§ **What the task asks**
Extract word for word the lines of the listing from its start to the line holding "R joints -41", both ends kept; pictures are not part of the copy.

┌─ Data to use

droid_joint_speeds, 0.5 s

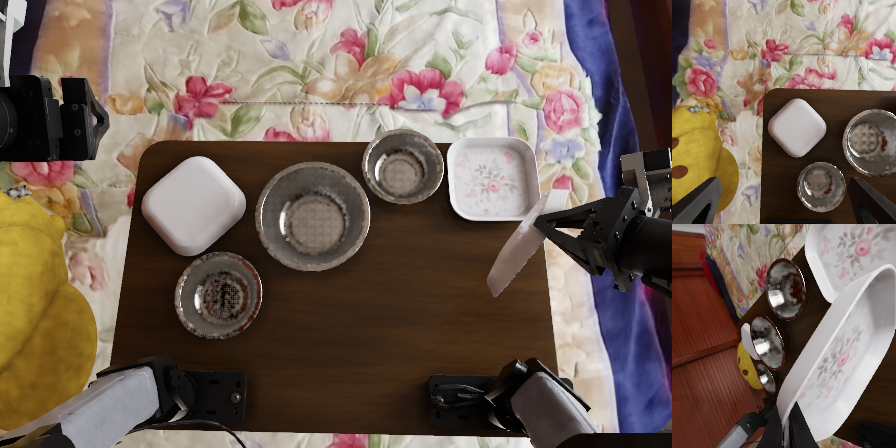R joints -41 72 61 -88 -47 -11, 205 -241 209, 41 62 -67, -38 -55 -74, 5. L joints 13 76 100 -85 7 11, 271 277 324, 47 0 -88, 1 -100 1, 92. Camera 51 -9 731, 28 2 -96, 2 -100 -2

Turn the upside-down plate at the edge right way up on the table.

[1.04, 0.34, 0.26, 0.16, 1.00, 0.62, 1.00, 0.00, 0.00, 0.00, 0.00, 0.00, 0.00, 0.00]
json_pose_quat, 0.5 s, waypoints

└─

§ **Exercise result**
droid_joint_speeds, 0.5 s

R joints -41 72 61 -88 -47 -11, 205 -241 209, 41 62 -67, -38 -55 -74, 5. L joints 13 76 100 -85 7 11, 271 277 324, 47 0 -88, 1 -100 1, 92. Camera 51 -9 731, 28 2 -96, 2 -100 -2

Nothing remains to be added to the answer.